The goal of science is the construction of theories that can provide explanatory accounts of features of the world. A theory becomes accepted when it has been shown to be superior to other explanations in the breadth of phenomena it accounts for and in its explanatory coherence and parsimony. Scientific explanations are explicit applications of theory to a specific situation or phenomenon, perhaps with the intermediary of a theory-based model for the system under study. The goal for students is to construct logically coherent explanations of phenomena that incorporate their current understanding of science, or a model that represents it, and are consistent with the available evidence.
Engineering design, a systematic process for solving engineering problems, is based on scientific knowledge and models of the material world. Each proposed solution results from a process of balancing competing criteria of desired functions, technological feasibility, cost, safety, esthetics, and compliance with legal requirements. There is usually no single best solution but rather a range of solutions. Which one is the optimal choice depends on the criteria used for making evaluations. (Framework, p. 52)
See A Framework for K-12 Science Education, 2012, p. 67 for the entire text for Practice 6: Constructing explanations and designing solutions.
In the video below from BozemanScience.com, Paul Andersen explains how scientists modify theories by constructing explanations. He also discusses the cycle of design used by engineers to solve problems. He starts by defining a theory as a well-established explanation of a phenomenon that is refined over time.
For more, refer to the Webinar on Constructing Explanations and Designing Solutions from the National Science Teachers Asssociation (NSTA) Learning Center.
Constructing Explanations & Designing Solutions Progression through Gradebands:
Four Conceptual Change Activities are included to help teachers and students Confront Beliefs:
- Constructing Explanations Activity #1: Rope Tube
- Constructing Explanations Activity #2: Balloons & Skewers
- Designing Solutions Activity #1: Rope Tube
- Designing Solutions Activity #2: Pringles Potato Chip Challenge
Also refer to Student Work in the Practice for real-life examples of how MPRES teachers have applied this Practice.
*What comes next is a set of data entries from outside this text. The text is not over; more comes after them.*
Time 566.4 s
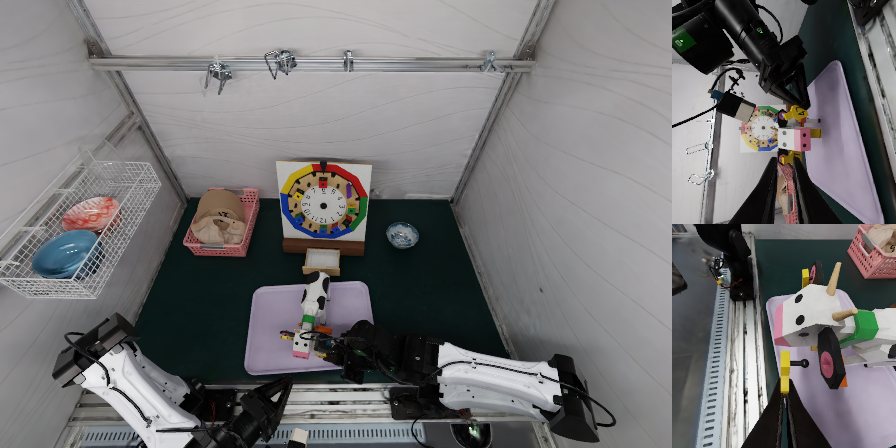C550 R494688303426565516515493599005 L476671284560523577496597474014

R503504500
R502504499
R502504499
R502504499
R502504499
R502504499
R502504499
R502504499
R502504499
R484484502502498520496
The purpose of the activities is to engage teachers in the Practice of Constructing Explanations and Designing Solutions. The emphasis is NOT on the activity itself, but rather the conceptual change related to the Practice. Consumers of this Toolkit are reminded to not get wrapped up in the activity, but rather continually reflect on the conceptual nature of the Practice to gain deeper understanding.
Since the activities are NOT lesson plans, in some cases only a brief explanation of the activity has been provided. Professional development facilitators should encourage learners to direct their own investigations and intervene only as needed to redirect.
To facilitate conceptual change throughout each activity, you should consider the following questions. These questions are also repeated at key points in each activity to assist you.
- From the background information, what new awareness do you have about constructing explanations & designing solutions?
- How does this practice support constructing explanations & designing solutions?
- In a 3 Dimensional classroom, who do you think needs to be constructing explanations & designing solutions?
- What questions did the background information raise for you?
Expose Belief Questions:
- What are your current beliefs about the constructing explanations and designing solutions practice?
- What beliefs do you have from prior knowledge, education or professional development regarding this practice?
- How well do you feel you meet the expectations of this practice as a teacher?
Debrief activities by focusing on the conceptual understanding of the practice using the prompts (Resolving Belief Questions, Extend the Concept Questions, and Go Beyond Questions) included on the left side of each activity page.